What’s less divisive is the way the AK500N system sounds: having already been very impressed with the player alone when I used it as a source in my main system, I have to admit I was hoping the amplification – more of an unknown in the Astell & Kern repertoire beyond the headphone amps built into the portable players (which are very good, by the way) – wouldn’t let the side down.

Audiophile capabiity

It seems I really needn’t have worried: having run the set-up in for a few days with a pair of small speakers in a second room, I connected it with just a little trepidation to the big floorstanders I happen to be running at the moment – the Bowers & Wilkins 803 D3, which cost a little less than the entry-level A&K system package, at £12,500 a pair – tapped play, sat back, and…

The Astell & Kern system breezed it, not only powering the big floorstanders with no signs of stress whatsoever, but also controlling them beautifully, and to excellent effect – exactly as I hoped a near-£6000 power amplifier would be able to do.

OK, so the 803 D3s, for all their size and mass, aren’t exactly the most demanding of speakers in electrical terms, their maker quoting 90dB sensitivity and an 8ohm nominal impedance falling to a minimum of 3ohms, but for all the slightly comical looks of the little A&K stack sitting between the two hefty-looking floorstanders, this proved to be a set-up not just able to work in purely practical terms, but to do so in an entirely convincing fashion when it comes to music-making.

Confounding prejudice

Just as the AK500N itself confounds prejudice when you see and hear it in use, so the AK500N/A/P combination has the ability to re-align views on what ‘serious hi-fi’ should look like: this isn’t just a quirky set-up from a company known for its idiosyncratic personal players, but instead a system as striking in its capability as it is in its design.

That there’s also obvious pleasure to be had in the disconnect between the compactness of the package and the size of the sound it delivers simply adds to the experience, as it does when using one of Astell & Kern’s pocket players: there’s an enjoyment in being ‘in on the secret’, in discovering something unknown to all those audiophiles with their racks of visually mismatched, macho-looking hi-fi components.

However, the effect doesn’t wear off when the delight in the novelty of it all is dismissed, and the A&K system is fixed with the cold, hard stare of financial reality: even when looked at with the knowledge of what else the thick end of £13,000 could buy, this set-up makes perfect sense.

In fact, hide it away and drive it with its app on a mini-tablet, and this system sounds every bit what would be expected of a high end audiophile system of the ‘big box’ kind – though why one would ever want to conceal it escapes me, unless it was to provoke visitors into asking ‘Where’s the hi-fi?’, and then revealing this diminutive set-up.

There’s so much to enjoy here: with the app now completely sorted, one can operate the system with the display panel folded down into the top-plate of the AK500N, enhancing the anonymous, monolithic look of an object really giving no hint as to what it is or does now the last tell-tale ‘hi-fi’ clues have been removed.
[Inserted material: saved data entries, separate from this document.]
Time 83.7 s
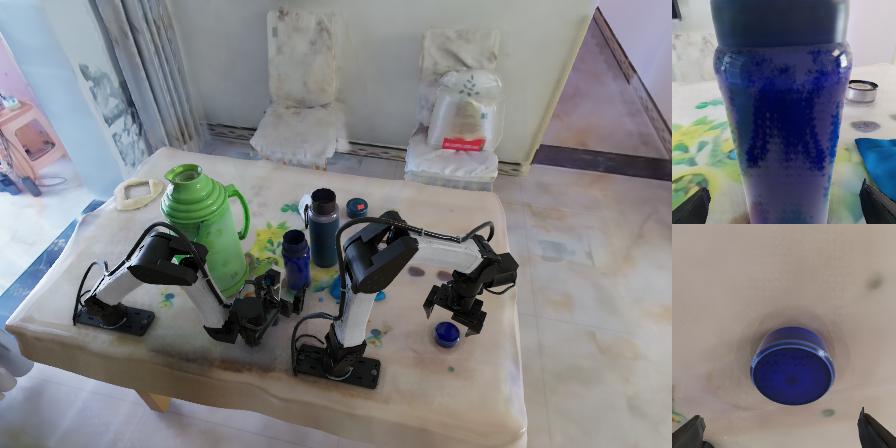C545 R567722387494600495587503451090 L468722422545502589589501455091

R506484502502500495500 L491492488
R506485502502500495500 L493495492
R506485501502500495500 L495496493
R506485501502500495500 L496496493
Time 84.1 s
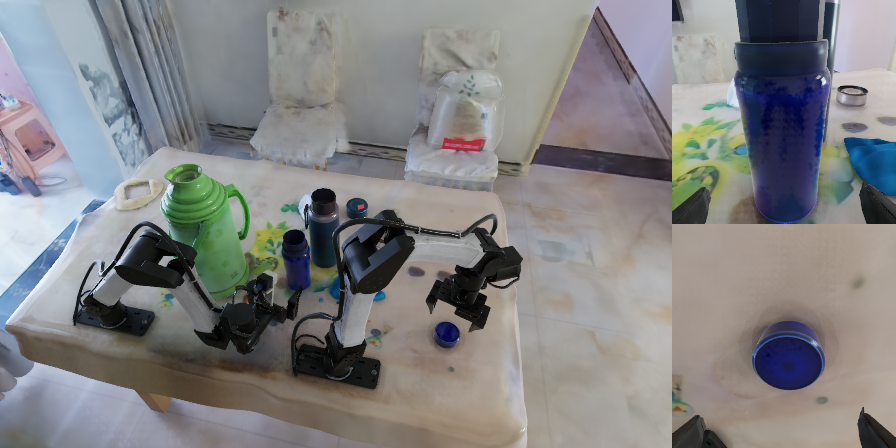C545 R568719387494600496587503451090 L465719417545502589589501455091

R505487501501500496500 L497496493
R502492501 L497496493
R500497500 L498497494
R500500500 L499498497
What’s more, the app is now the equal of any in the business in terms of slickness and enjoyability, while at the same time giving access to all the major functions of the system.
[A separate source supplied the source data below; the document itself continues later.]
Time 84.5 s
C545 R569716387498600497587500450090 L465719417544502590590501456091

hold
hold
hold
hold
But it’s the sound of the system to which one keeps returning, from the powerful, confident and effortlessly controlled bass right the way through to finest of detail in the midband and treble.

Driving the big Bowers & Wilkins speakers, which aren’t exactly backward in coming forward when a recording has plenty of information to deliver, the A&K gives a thrillingly open and explicit view into fine performances and engineering, while at the same time being able to reveal all the grit and impact of rather rougher recordings rather than attempting to smooth off the edges.

Beat the reviewer

I tried all the reviewer’s tricks to throw it off the scent, from barely listenable MP3 files and low-bitrate BBC local radio streams, all the way through to DSD and very high sample-rate DXD FLAC files, and in every case the A&K proved itself to be more than up to the task it was set. The grumbling electronic bass-lines of the latest Jean-Michel Jarre album had toothsome weight and slam, while the 80s pop of Dave Stewart and Barbara Gaskin, drawing on everything from 60s classics to XTC and Thomas Dolby has both the low-end power to excuse the prolific synths and a glorious view of Gaskin’s effortless vocals.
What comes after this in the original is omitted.